Свет. Тьма… Вспышка. Мрак…
В такие минуты ангелы нисходят на землю и святые говорят с грешниками.
Пусть кто-нибудь снизойдет и ко мне. Светоносный Серафим или на худой конец смердящий дьявол. Лишь бы он был милостив. Лишь бы умел облегчать душу и умерять страдания. Где же вы, боги этого мира? Неужели и вы низвергнуты, осквернены, растоптаны? Тогда пусть придет Тимофей – пьяный демиург, всевышний в драной телогрейке. Кем ты, братец, был в той первой жизни? Пекарем, завхозом, инспектором районо, пенсионером-общественником, уполномоченным по заготовкам? Откуда столько жестокосердия, нетерпимости, самомнения и спеси? Кто дал тебе право думать и решать за всех? Как посмел ты распоряжаться чужой жизнью и смертью? Знакомы ли тебе муки стыда или укоры совести?
Что, что? А кто я сам такой, спрашиваешь ты. Сейчас никто. Засыхающее растение. Бесплодный камень. Бесполезный прах. А кем был раньше? Раньше я был Тимофеем. То есть тобой самим. Тимофеем-дурачком. Тимофеем Вторым. Тимофеем Лопоухим.
Вот не думал, что на смену мне явится такой размазня!
Не всем же дано быть Кровавыми и Грозными.
Твоя доброта хуже всякого зверства. Был бы ты тверд и беспощаден с самого начала, не пришлось бы валить ветвяки. Такие, как ты, из сострадания к собаке рубят ей хвост по кусочкам. Слюнтяй! Сказано ведь было: следуй моим заветам, и все будет нормально.
Нормально – для кого?
Для тебя, осел! Уж передо мной можешь не лицемерить. Разве ты еще не распробовал сладость власти? Выше этого нет ничего на свете. Власть превращает недоумка в мудреца, урода – в писаного красавца, косноязычного заику – в краснобая, негодяя – в святошу, труса – в героя. Даже самая маленькая власть приятна, а уж что говорить о власти безграничной. Не голод правит миром, а жажда власти. Пусть даже это власть над толпой голых дикарей. Власть – вот главное, а всякие там разговоры о благе народа, справедливости и добродетелях – чепуха.
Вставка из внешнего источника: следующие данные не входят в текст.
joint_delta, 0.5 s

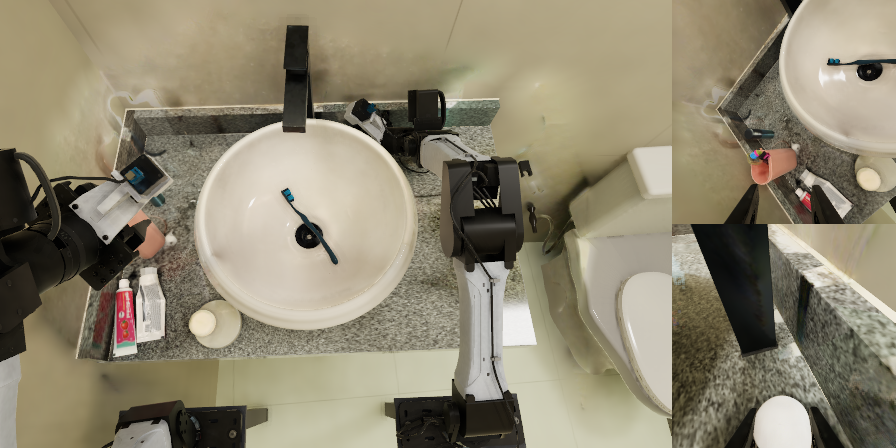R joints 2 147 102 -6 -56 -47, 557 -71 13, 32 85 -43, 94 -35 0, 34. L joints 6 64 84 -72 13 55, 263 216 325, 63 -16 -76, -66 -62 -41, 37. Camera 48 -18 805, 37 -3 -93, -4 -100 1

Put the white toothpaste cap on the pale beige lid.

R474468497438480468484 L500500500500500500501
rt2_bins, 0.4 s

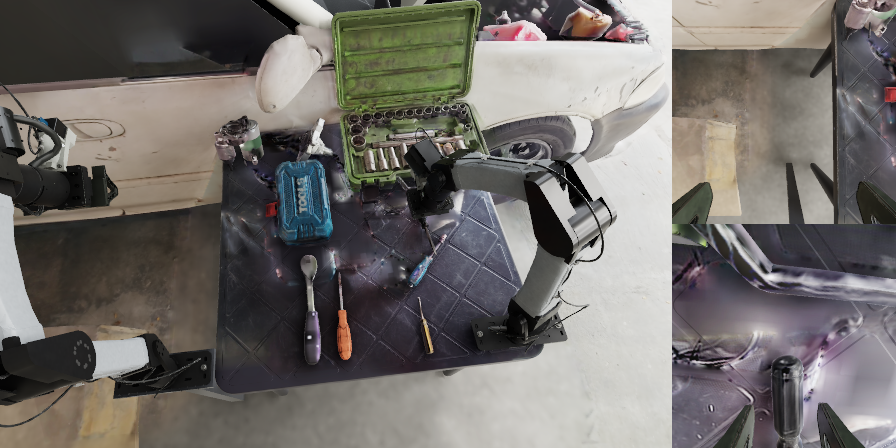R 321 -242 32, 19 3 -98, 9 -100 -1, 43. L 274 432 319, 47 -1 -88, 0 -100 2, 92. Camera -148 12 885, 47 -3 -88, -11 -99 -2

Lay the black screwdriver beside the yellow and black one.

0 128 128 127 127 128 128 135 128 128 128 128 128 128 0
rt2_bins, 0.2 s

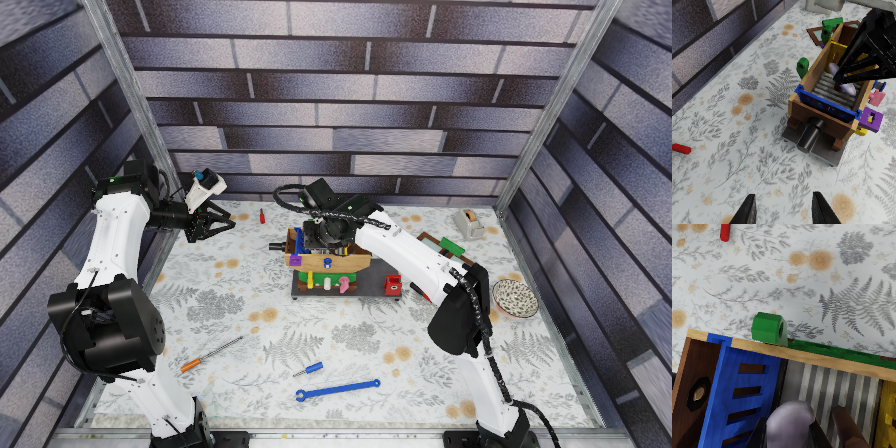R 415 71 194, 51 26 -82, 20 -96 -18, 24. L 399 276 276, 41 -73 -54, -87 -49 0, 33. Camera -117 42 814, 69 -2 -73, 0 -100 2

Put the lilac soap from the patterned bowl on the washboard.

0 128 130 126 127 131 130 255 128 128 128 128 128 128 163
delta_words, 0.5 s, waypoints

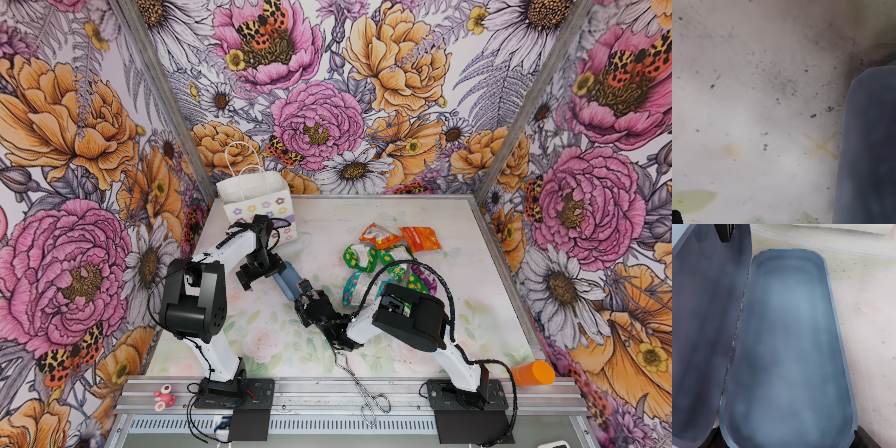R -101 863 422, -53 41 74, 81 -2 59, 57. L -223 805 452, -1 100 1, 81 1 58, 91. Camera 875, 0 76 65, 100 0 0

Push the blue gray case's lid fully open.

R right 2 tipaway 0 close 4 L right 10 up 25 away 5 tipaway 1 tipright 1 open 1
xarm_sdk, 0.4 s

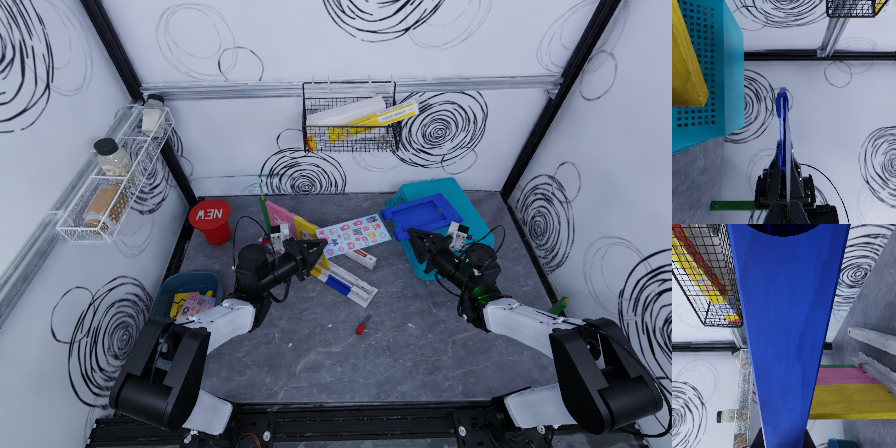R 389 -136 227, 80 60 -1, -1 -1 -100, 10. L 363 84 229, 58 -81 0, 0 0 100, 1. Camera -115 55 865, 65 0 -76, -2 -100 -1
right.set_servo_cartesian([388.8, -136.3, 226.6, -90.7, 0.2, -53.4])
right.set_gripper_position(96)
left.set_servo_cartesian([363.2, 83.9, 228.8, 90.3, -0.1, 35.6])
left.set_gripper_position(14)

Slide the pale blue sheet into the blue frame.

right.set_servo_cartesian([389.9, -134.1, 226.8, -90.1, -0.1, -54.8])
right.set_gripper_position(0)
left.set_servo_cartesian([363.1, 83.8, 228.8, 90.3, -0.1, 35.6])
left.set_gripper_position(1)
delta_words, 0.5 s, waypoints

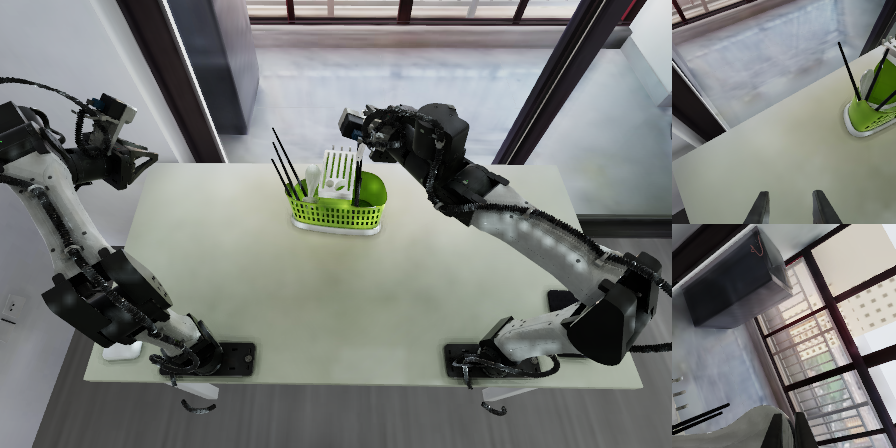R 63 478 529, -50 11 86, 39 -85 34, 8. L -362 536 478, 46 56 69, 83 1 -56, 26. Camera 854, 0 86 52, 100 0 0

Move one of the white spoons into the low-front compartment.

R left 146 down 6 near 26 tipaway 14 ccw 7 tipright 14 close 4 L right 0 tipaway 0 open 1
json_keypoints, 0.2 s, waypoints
Так было всегда, так есть и так будет! А впрочем, ты сам это знаешь…
Свет. Тьма… Вспышка. Мрак…
…Когда толстенные бревенчатые стены истаяли как дым и моему взгляду стали доступны неизведанные дали, населенные призрачными астральными созданиями, я понял, что смерть не заставит себя долго ждать. Тени давно умерших людей приблизились ко мне, как к равному, и исходившее от них участие смиряло мою душу. Лишь призрак Шатуна, как всегда, был хмур и насторожен.
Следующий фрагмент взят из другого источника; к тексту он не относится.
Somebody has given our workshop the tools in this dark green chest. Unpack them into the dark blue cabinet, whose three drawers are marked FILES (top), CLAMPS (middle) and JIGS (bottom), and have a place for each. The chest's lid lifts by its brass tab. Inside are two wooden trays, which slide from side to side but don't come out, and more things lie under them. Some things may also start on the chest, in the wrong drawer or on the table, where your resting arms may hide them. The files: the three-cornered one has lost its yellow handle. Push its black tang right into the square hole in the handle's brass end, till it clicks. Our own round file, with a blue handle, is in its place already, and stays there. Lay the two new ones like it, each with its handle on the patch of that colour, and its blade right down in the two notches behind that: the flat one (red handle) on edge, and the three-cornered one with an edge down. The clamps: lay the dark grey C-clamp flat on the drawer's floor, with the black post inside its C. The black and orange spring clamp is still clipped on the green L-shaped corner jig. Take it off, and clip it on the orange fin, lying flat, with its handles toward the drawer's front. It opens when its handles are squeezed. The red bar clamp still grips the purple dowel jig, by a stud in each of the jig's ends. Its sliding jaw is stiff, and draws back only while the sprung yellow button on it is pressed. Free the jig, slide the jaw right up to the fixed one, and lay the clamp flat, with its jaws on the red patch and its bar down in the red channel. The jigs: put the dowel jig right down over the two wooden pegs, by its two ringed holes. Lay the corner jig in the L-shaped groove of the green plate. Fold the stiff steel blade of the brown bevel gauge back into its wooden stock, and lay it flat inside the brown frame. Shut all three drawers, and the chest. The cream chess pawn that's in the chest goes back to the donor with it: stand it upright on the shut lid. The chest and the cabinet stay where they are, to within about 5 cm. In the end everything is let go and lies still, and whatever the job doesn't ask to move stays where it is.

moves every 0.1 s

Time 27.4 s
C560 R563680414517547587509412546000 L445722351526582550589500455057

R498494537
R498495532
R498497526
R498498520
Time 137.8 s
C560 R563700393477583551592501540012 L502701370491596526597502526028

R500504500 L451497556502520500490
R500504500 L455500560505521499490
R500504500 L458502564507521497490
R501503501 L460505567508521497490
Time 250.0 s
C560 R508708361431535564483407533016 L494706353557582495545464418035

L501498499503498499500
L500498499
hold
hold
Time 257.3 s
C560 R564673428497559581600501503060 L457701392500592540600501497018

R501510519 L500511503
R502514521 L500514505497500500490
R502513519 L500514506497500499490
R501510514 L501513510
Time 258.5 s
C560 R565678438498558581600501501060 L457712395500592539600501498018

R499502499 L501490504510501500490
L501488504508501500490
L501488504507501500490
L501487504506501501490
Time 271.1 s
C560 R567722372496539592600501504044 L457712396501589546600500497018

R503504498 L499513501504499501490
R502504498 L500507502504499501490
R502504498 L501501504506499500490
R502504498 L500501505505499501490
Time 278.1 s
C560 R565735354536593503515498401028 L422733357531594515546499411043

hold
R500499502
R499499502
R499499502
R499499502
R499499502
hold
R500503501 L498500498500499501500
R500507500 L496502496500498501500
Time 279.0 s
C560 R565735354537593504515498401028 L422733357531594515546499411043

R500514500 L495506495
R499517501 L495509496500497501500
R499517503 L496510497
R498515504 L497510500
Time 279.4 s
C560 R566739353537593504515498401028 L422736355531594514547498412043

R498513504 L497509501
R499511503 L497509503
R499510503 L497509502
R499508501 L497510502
– Разве ты погиб? – удивился я.
– Нет, я жив.
– Странно… Ты очень изменился.
– Я стал иным. Даже имя у меня теперь совсем другое.
– Ты как будто доволен этим.
– Нет. Разве бабочка, покинувшая оболочку гусеницы, радуется? Я стал тем, кем и должен был стать с самого начала. Теперь я – Всевидящий Отче!
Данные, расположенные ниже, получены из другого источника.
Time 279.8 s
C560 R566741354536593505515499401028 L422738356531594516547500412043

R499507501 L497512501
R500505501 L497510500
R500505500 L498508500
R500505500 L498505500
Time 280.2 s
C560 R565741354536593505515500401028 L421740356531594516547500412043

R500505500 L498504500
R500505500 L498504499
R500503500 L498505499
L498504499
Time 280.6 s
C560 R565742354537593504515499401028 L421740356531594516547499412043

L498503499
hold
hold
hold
– Ты? Вот не ожидал! Как же это случилось?
– Едва только ветвяки рухнули, я спустился в Иззыбье. Не хочу смущать твое сердце рассказами о том, что я там увидел. Из моего дома не уцелел ни один человек. Трое суток я бродил в одиночестве и встречал только куцелапов, пожиравших изуродованные трупы. Однажды поутру я наткнулся на Феникса. Думаю, он специально подстерегал меня. Противиться его воле я не смог. Феникс привел меня к телу умирающего старика. Не знаю, каким образом жизнь еще держалась в нем. Грудь и живот его были пробиты насквозь, все кости раздроблены, из ушей вытекал мозг. Говорить Отче не мог, но я прекрасно понимал его и без слов. Он очень мучился, страстно желал смерти, но не мог умереть, не дождавшись Продолжателя. Быть может, он мог лежать так, не живой и не мертвый, еще очень долго. Все случилось быстро и помимо моей воли. Наши руки, взгляды и души соединились всего на мгновение – и я превратился во Всевидящего. Я узнал все, что знал он, его мысли стали моими мыслями, его сила – моей силой. Теперь я могу на равных беседовать с Фениксами, мне понятен язык Незримых. Да и о тебе самом я теперь знаю куда больше, чем раньше.